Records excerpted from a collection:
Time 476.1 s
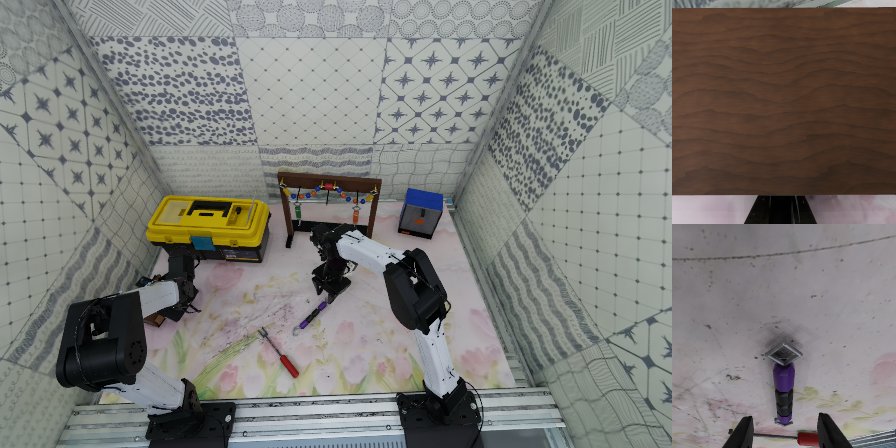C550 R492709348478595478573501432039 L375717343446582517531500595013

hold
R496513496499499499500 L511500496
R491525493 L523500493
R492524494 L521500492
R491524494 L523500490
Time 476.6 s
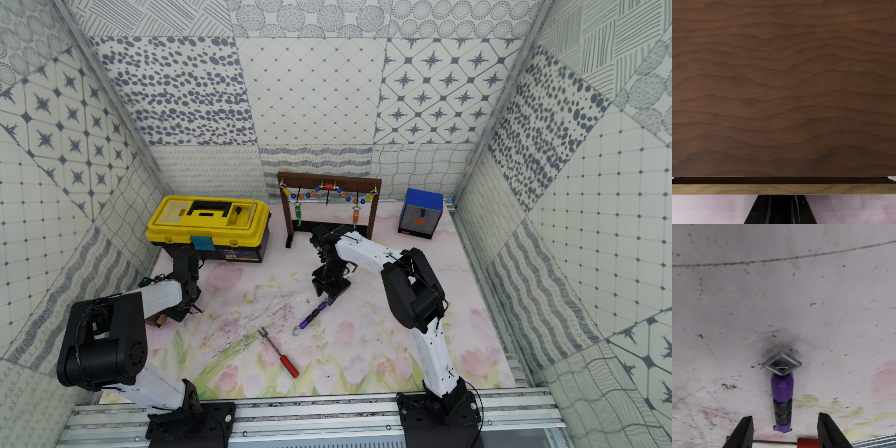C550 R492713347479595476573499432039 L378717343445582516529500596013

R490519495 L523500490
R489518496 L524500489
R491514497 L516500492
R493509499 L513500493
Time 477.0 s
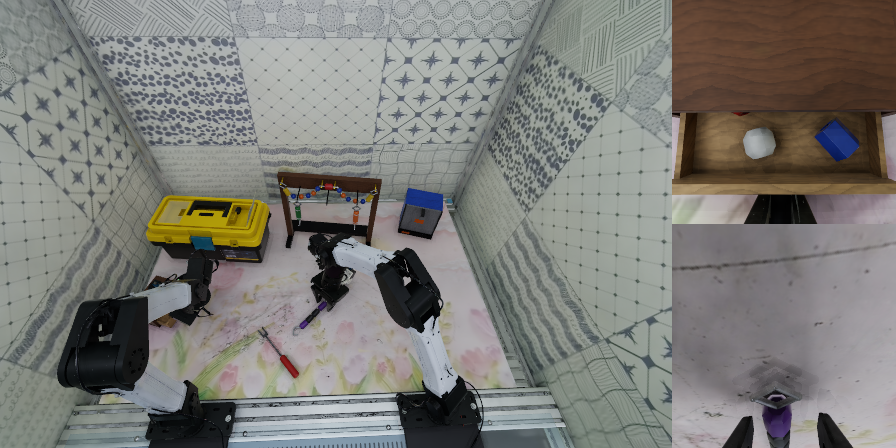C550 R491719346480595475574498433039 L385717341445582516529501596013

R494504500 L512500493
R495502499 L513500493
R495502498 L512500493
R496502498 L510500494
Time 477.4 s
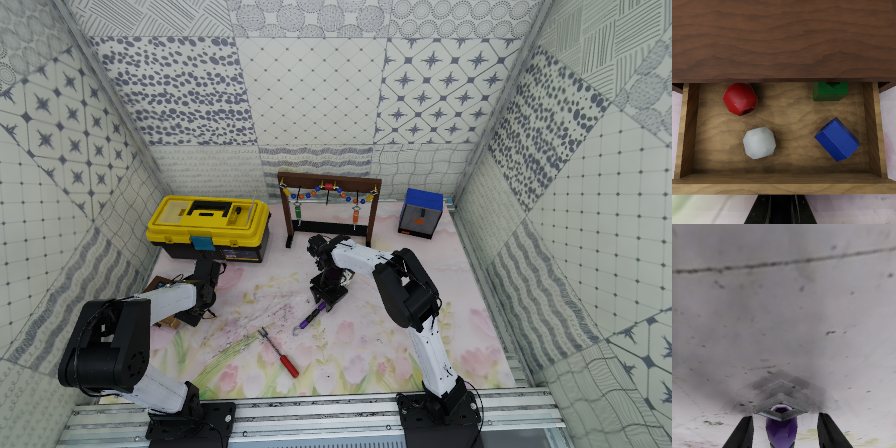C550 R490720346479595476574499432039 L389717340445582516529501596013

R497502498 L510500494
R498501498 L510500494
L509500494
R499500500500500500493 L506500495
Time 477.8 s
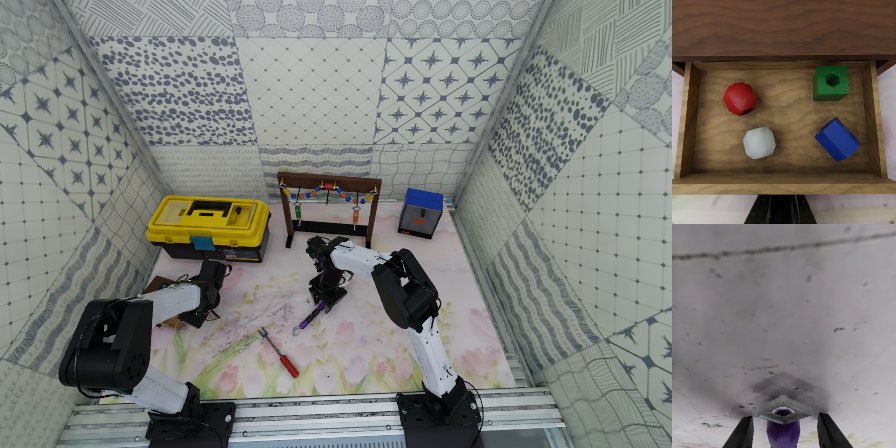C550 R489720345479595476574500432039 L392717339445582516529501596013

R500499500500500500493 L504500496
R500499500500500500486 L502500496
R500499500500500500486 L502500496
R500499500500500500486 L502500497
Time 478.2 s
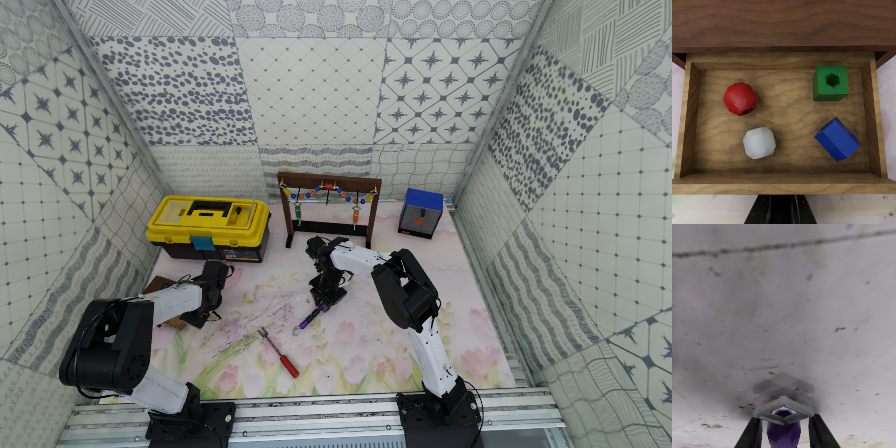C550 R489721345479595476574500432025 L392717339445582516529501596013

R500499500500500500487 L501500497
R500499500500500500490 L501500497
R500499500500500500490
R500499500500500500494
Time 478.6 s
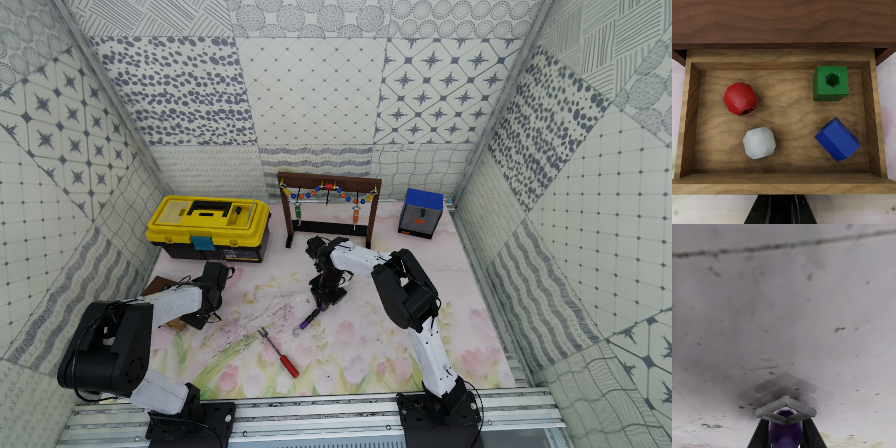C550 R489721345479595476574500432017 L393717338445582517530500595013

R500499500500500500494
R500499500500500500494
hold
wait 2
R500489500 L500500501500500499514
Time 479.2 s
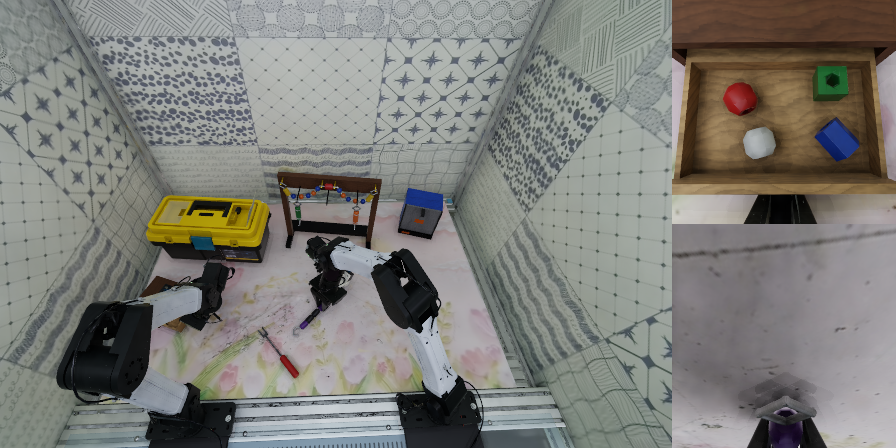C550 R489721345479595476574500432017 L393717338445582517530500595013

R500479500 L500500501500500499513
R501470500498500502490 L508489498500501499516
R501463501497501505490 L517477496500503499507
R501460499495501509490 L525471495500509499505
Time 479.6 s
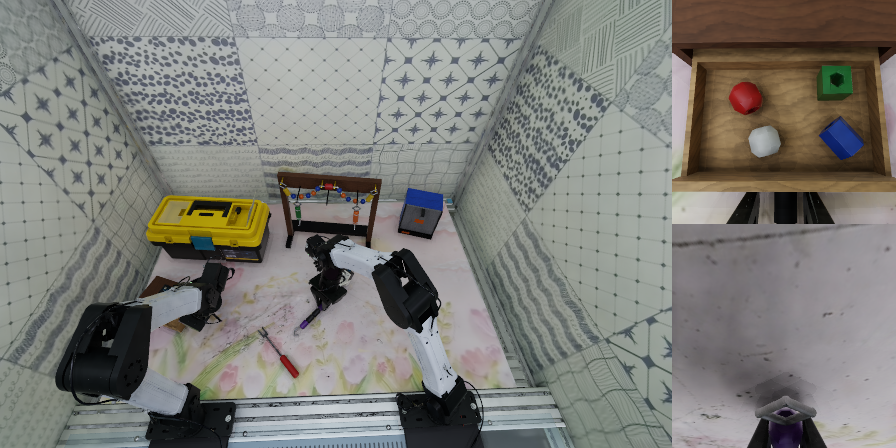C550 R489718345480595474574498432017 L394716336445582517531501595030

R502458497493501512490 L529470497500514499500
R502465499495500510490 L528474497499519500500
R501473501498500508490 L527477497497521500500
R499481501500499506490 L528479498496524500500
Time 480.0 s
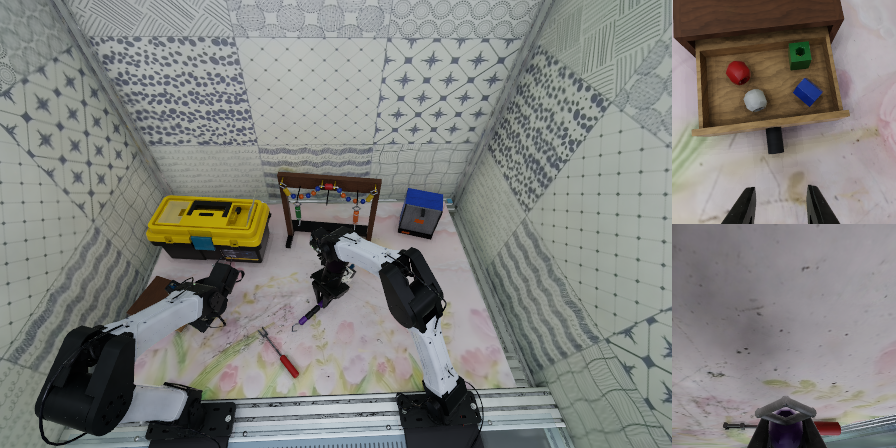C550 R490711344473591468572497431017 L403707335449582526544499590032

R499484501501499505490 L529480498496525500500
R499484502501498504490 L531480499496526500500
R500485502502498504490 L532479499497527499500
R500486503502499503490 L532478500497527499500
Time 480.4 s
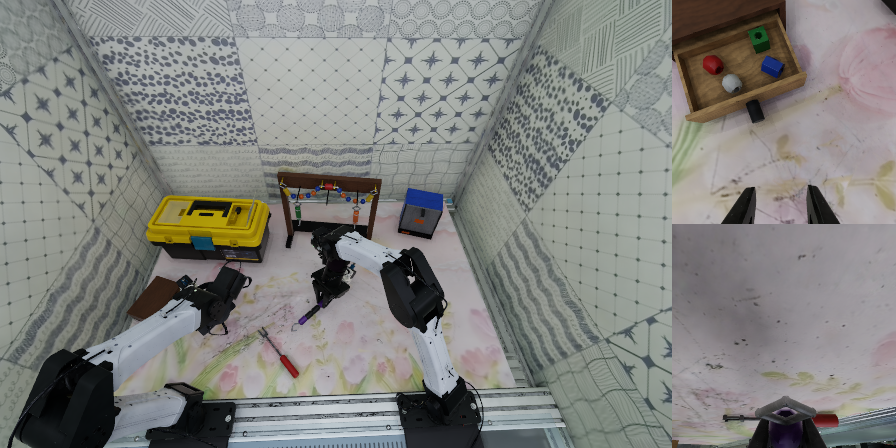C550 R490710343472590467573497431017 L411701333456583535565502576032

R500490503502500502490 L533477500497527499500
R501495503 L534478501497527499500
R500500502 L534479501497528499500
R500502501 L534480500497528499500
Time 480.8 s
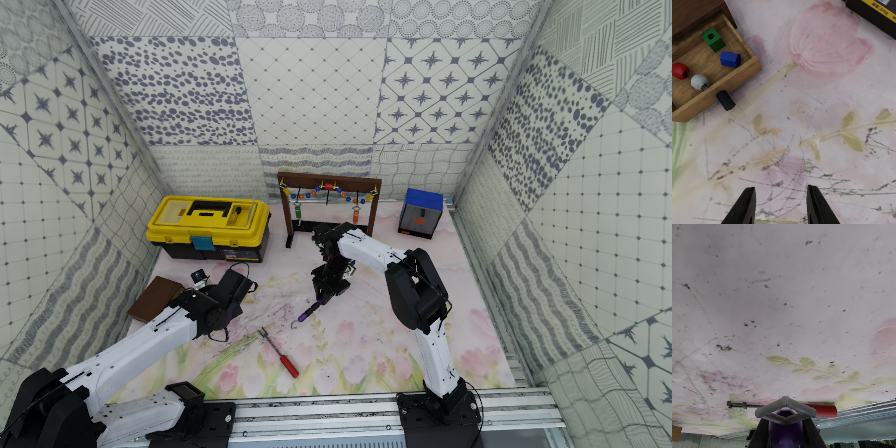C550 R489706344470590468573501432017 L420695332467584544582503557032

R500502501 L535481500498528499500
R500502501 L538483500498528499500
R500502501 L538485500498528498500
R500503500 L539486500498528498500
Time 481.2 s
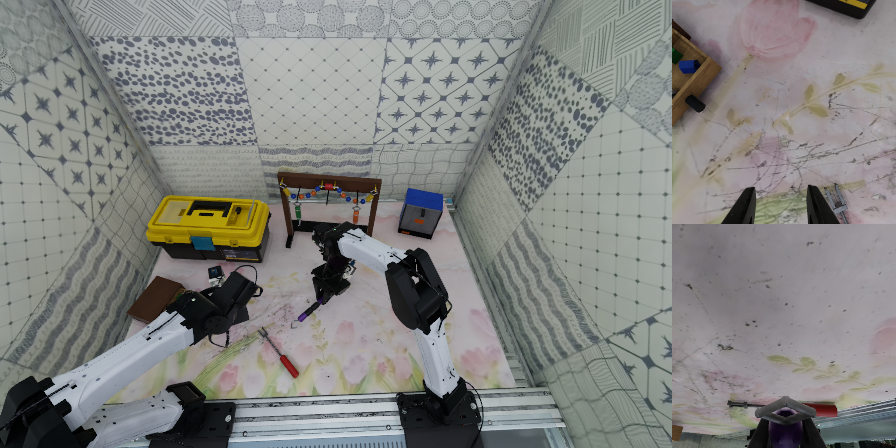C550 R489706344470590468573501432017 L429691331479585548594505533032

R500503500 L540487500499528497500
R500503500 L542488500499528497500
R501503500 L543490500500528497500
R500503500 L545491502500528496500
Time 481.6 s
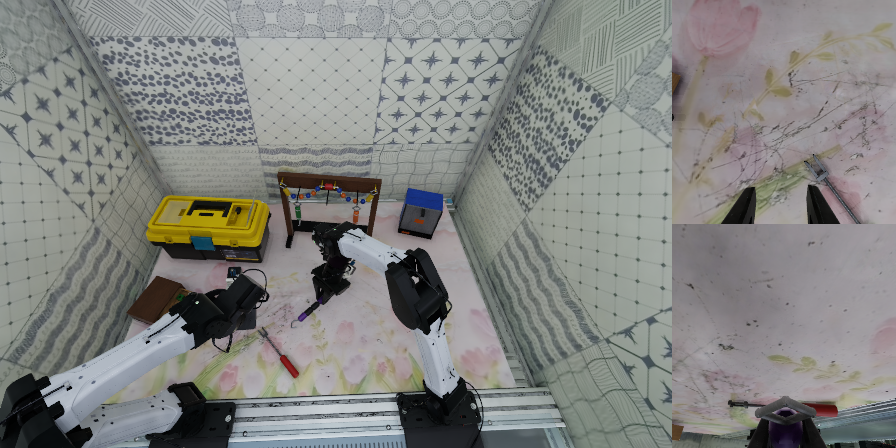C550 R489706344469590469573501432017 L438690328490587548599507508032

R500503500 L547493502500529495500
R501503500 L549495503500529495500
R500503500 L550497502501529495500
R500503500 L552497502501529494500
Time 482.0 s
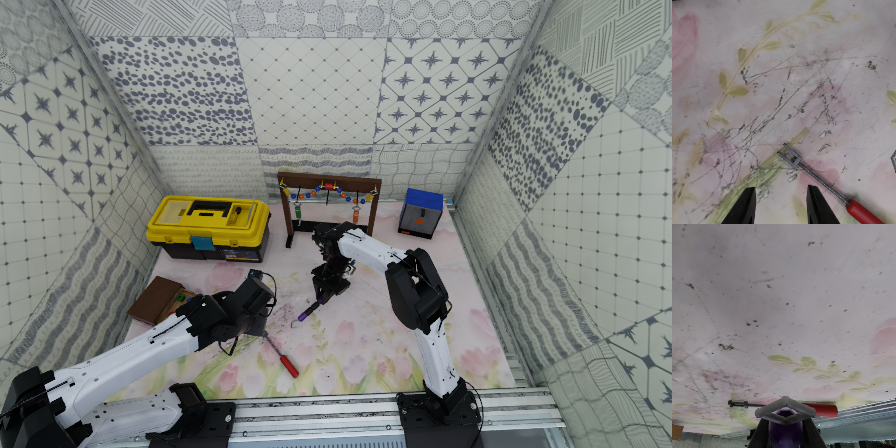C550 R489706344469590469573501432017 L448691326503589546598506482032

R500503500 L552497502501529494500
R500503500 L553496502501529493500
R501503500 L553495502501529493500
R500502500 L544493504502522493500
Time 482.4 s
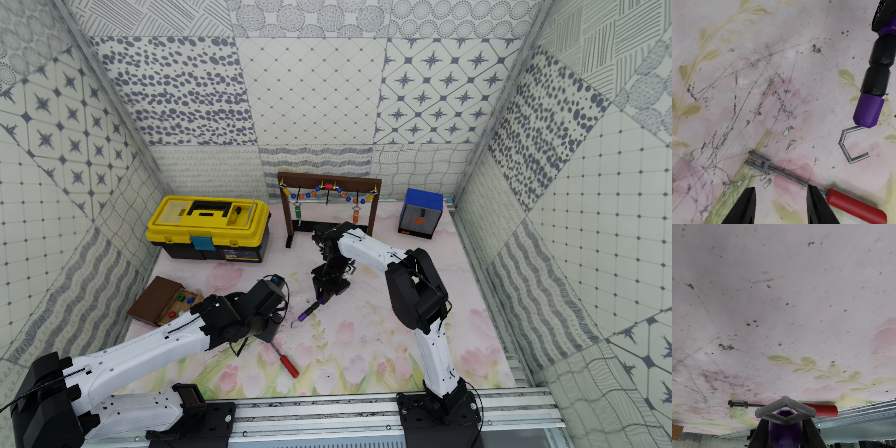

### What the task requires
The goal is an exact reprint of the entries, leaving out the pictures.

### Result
Time 476.1 s
C550 R492709348478595478573501432039 L375717343446582517531500595013

hold
R496513496499499499500 L511500496
R491525493 L523500493
R492524494 L521500492
R491524494 L523500490
Time 476.6 s
C550 R492713347479595476573499432039 L378717343445582516529500596013

R490519495 L523500490
R489518496 L524500489
R491514497 L516500492
R493509499 L513500493
Time 477.0 s
C550 R491719346480595475574498433039 L385717341445582516529501596013

R494504500 L512500493
R495502499 L513500493
R495502498 L512500493
R496502498 L510500494
Time 477.4 s
C550 R490720346479595476574499432039 L389717340445582516529501596013

R497502498 L510500494
R498501498 L510500494
L509500494
R499500500500500500493 L506500495
Time 477.8 s
C550 R489720345479595476574500432039 L392717339445582516529501596013

R500499500500500500493 L504500496
R500499500500500500486 L502500496
R500499500500500500486 L502500496
R500499500500500500486 L502500497
Time 478.2 s
C550 R489721345479595476574500432025 L392717339445582516529501596013

R500499500500500500487 L501500497
R500499500500500500490 L501500497
R500499500500500500490
R500499500500500500494
Time 478.6 s
C550 R489721345479595476574500432017 L393717338445582517530500595013

R500499500500500500494
R500499500500500500494
hold
wait 2
R500489500 L500500501500500499514
Time 479.2 s
C550 R489721345479595476574500432017 L393717338445582517530500595013

R500479500 L500500501500500499513
R501470500498500502490 L508489498500501499516
R501463501497501505490 L517477496500503499507
R501460499495501509490 L525471495500509499505
Time 479.6 s
C550 R489718345480595474574498432017 L394716336445582517531501595030

R502458497493501512490 L529470497500514499500
R502465499495500510490 L528474497499519500500
R501473501498500508490 L527477497497521500500
R499481501500499506490 L528479498496524500500
Time 480.0 s
C550 R490711344473591468572497431017 L403707335449582526544499590032

R499484501501499505490 L529480498496525500500
R499484502501498504490 L531480499496526500500
R500485502502498504490 L532479499497527499500
R500486503502499503490 L532478500497527499500
Time 480.4 s
C550 R490710343472590467573497431017 L411701333456583535565502576032

R500490503502500502490 L533477500497527499500
R501495503 L534478501497527499500
R500500502 L534479501497528499500
R500502501 L534480500497528499500
Time 480.8 s
C550 R489706344470590468573501432017 L420695332467584544582503557032

R500502501 L535481500498528499500
R500502501 L538483500498528499500
R500502501 L538485500498528498500
R500503500 L539486500498528498500
Time 481.2 s
C550 R489706344470590468573501432017 L429691331479585548594505533032

R500503500 L540487500499528497500
R500503500 L542488500499528497500
R501503500 L543490500500528497500
R500503500 L545491502500528496500
Time 481.6 s
C550 R489706344469590469573501432017 L438690328490587548599507508032

R500503500 L547493502500529495500
R501503500 L549495503500529495500
R500503500 L550497502501529495500
R500503500 L552497502501529494500
Time 482.0 s
C550 R489706344469590469573501432017 L448691326503589546598506482032

R500503500 L552497502501529494500
R500503500 L553496502501529493500
R501503500 L553495502501529493500
R500502500 L544493504502522493500
Time 482.4 s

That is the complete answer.